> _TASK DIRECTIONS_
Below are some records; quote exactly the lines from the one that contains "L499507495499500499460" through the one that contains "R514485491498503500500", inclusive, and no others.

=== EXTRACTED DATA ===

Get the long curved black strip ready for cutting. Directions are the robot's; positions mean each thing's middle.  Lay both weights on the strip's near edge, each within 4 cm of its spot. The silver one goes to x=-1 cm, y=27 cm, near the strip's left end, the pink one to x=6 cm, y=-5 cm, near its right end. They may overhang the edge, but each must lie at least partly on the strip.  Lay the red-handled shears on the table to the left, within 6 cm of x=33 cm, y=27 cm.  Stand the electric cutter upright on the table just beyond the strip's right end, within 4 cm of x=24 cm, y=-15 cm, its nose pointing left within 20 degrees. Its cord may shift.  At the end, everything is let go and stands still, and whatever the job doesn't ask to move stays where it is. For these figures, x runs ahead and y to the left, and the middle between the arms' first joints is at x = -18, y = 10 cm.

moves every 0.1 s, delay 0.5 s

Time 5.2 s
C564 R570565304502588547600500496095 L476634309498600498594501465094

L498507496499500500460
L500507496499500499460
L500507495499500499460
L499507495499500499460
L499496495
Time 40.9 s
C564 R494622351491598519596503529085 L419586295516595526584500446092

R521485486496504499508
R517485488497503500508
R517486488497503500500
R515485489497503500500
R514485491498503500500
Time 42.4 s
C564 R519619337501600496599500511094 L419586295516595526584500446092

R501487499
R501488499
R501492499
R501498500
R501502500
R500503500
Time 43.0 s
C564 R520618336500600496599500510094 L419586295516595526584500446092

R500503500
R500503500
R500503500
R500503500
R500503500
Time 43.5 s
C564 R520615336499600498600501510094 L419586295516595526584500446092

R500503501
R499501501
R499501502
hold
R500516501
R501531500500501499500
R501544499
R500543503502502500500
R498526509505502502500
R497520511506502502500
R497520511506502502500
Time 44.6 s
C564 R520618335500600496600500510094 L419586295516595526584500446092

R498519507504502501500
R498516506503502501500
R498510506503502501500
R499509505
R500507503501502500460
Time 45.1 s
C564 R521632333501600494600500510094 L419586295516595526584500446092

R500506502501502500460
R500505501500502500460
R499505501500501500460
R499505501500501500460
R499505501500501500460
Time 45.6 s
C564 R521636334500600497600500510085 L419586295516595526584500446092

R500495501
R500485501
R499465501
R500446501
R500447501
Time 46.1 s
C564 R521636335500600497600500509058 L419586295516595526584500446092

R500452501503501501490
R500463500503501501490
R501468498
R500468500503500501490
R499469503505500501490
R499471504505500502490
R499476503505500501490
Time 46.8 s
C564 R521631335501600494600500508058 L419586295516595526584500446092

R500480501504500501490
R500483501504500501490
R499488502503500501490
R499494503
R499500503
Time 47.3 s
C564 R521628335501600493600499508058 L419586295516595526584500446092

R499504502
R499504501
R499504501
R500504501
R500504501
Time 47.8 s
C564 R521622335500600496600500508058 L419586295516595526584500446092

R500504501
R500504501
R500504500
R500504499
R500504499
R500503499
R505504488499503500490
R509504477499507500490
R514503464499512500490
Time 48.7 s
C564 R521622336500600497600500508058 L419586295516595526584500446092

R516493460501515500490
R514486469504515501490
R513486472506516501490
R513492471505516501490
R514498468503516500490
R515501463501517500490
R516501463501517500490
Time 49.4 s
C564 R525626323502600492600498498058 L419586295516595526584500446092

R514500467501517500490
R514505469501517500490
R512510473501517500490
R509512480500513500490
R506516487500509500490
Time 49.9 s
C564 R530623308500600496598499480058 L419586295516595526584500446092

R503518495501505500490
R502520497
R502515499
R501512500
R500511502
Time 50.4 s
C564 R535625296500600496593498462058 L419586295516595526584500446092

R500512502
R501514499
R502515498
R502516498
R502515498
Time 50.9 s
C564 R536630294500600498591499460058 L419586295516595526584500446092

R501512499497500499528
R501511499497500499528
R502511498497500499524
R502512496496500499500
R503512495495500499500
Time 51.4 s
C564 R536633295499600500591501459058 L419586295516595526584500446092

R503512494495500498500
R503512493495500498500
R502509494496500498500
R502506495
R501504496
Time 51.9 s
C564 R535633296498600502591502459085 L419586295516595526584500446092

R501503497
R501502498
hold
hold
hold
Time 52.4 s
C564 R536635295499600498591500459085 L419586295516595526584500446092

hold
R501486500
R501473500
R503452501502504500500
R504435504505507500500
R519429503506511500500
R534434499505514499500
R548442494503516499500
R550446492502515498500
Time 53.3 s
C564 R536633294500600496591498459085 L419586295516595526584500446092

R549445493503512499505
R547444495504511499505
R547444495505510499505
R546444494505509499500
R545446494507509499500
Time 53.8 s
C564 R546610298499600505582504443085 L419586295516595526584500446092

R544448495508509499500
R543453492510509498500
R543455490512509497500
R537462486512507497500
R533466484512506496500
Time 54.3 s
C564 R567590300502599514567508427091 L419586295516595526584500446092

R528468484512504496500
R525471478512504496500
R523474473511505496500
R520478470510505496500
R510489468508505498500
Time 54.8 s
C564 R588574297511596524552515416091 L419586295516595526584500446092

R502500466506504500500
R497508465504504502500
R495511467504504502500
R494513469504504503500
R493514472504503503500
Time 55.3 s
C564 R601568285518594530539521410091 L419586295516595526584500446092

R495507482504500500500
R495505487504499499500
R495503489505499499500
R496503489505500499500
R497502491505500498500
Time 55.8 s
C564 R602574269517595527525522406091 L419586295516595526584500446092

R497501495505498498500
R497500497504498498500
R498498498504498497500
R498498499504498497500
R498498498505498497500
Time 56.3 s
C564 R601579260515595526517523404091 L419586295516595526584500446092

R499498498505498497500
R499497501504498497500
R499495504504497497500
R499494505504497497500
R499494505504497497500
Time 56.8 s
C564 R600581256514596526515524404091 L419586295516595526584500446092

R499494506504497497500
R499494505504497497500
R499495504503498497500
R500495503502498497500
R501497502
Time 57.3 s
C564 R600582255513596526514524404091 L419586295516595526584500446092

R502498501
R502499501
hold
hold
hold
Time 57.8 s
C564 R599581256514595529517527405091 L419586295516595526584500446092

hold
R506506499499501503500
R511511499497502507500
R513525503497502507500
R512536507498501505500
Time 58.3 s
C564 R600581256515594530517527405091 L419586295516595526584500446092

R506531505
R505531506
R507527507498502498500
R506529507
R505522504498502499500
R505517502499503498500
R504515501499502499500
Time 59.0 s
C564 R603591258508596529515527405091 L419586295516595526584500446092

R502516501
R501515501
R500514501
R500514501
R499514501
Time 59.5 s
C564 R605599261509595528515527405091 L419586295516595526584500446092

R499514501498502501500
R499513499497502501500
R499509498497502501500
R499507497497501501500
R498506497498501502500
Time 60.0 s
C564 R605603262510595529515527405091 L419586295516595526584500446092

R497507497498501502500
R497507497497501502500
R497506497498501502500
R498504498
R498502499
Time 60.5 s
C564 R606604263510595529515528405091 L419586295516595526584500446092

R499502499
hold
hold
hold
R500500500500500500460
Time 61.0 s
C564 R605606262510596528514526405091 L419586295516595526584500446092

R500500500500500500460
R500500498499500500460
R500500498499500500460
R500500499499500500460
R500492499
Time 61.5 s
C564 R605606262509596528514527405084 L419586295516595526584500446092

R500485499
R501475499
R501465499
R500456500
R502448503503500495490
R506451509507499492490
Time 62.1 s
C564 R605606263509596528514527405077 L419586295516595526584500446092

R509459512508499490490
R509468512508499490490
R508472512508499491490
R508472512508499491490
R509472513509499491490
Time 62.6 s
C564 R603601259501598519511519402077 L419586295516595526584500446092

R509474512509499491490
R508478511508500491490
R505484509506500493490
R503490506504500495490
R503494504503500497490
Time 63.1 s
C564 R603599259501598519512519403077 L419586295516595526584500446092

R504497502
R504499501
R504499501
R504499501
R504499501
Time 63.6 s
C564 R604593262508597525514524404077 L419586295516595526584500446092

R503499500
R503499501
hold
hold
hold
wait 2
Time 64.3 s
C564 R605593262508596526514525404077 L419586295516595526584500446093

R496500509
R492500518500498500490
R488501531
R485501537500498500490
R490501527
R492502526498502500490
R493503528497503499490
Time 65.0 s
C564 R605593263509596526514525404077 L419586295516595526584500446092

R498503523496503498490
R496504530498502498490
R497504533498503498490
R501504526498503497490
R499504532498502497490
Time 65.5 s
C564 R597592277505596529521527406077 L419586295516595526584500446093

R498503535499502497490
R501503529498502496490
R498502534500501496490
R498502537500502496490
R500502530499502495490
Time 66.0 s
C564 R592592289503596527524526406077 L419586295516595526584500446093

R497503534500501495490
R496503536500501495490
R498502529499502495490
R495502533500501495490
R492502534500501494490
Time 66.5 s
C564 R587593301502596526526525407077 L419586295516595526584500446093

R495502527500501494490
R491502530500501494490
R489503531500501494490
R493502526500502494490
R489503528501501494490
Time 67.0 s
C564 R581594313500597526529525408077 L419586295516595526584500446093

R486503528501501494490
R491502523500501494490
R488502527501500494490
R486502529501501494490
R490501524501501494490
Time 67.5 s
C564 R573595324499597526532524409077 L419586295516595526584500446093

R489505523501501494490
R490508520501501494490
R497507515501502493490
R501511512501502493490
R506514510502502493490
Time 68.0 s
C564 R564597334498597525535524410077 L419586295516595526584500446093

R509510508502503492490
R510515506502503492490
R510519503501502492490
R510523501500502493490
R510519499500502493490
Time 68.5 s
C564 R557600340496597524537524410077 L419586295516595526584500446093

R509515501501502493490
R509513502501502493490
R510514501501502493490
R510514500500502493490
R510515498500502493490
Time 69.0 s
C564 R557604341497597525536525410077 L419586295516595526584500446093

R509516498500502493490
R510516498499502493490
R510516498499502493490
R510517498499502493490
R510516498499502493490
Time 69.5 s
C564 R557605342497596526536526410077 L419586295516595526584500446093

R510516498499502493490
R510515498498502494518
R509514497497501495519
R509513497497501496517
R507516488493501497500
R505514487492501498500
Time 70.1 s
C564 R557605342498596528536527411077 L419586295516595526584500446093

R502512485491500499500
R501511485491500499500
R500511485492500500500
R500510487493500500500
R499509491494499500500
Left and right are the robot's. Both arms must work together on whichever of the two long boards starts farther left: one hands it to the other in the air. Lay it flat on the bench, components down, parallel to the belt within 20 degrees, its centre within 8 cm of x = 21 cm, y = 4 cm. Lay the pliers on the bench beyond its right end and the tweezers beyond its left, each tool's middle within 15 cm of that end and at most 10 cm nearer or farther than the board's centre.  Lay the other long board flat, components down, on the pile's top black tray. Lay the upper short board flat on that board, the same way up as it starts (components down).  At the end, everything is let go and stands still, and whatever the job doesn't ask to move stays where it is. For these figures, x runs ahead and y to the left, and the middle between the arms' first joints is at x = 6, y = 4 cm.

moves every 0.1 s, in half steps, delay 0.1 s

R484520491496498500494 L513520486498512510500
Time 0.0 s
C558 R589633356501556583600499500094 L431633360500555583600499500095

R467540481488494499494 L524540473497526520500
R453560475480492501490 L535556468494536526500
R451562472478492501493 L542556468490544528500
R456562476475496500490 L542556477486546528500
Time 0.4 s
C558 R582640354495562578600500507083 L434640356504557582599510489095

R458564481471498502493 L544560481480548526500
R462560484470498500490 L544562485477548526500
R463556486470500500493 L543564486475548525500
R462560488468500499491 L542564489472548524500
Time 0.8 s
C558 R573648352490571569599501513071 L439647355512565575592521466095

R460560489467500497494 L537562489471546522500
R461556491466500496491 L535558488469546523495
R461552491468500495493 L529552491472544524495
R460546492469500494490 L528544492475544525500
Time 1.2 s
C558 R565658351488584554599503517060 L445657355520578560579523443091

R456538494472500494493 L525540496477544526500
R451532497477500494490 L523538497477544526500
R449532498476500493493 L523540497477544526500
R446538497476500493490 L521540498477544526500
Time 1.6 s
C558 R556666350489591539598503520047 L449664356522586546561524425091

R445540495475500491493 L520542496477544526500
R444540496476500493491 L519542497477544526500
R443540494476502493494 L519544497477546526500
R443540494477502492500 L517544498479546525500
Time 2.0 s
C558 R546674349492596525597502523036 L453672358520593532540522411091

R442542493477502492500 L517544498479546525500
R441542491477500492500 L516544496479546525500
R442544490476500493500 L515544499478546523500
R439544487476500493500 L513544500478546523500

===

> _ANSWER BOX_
L499507495499500499460
L499496495
Time 40.9 s
C564 R494622351491598519596503529085 L419586295516595526584500446092

R521485486496504499508
R517485488497503500508
R517486488497503500500
R515485489497503500500
R514485491498503500500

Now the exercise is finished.